The selector is a simplified XPath expression of the form
(/tag)+
where a tag is of the form
name([attr=val(,attr=val)*])?
.
Tag names, attributes and values are case sensitive.
Example: /rss/channel/item/description
selects the
<description>
XML tag in an RSS new feed.
Action
Defined replacement types | ||
---|---|---|
replace type | replace value | action |
rsshtml | unused | Assumes all text content inside the XML tag is HTML. Only allows certain HTML tags, and filters the HTML data with the Htmlrewrite rules. |
remove | unused | Removes the complete selected XML tag and its content. |
Replace
Replace regular expressions in HTML or JavaScript pages.
Block
A block rule specifies regular expressions for urls
which must be blocked.
The replacement URL specifies the URL to show when the block matches. If none
is given a default block message is shown.
Back references to matched subgroups can be specified in the replacement
url with a backslash and the subgroup number (ie. \1, \2, ...).
Blockdomains
Block a list of domains. The domain list is stored in an extern compressed file.
Blockurls
Block a list of URLs. The URL list is stored in an extern compressed file.
Allow
An allow rule specifies regular expressions for urls which must be allowed, even if a matching block rule exists.
Allowdomains
Allow a list of domains.
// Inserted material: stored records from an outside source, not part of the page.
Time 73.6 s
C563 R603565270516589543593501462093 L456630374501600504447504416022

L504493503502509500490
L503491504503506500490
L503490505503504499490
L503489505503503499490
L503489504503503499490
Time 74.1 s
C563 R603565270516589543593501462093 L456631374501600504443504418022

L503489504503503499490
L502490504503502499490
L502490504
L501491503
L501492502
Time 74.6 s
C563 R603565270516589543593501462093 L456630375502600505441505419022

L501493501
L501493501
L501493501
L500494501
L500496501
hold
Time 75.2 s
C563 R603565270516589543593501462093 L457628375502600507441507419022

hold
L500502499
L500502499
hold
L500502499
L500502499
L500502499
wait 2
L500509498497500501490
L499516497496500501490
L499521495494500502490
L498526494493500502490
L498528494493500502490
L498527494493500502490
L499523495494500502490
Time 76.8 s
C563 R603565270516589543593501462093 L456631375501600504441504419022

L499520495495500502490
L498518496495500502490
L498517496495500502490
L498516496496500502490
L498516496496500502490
The domain list is stored in an extern compressed file.
Allowurls
Allow a list of URLs. The URL list is stored in an extern compressed file.
Header
Modify HTTP headers. If the replacement value is empty, the header is deleted, else it gets replaced or added if it did not exist before.
Image
Block images with a certain size by replacing them with a transparent 1x1 image.
Javascript
Execute and filter JavaScript (JS) in HTML pages using the integrated Spidermonkey JS engine. The filter deletes popups and places dynamic content emitted with document.write() into the HTML file.
Nocomments
Remove comments from HTML source. Comments inside <script> or <style> tags are not removed.
Rating
One activated Rating rule enables the content rating system in WebCleaner. Several distinct content rating services including the one defined by WebCleaner itself can be configured.
Antivirus
One activated Antivirus rule enables the virus filtering for the VirusFilter module.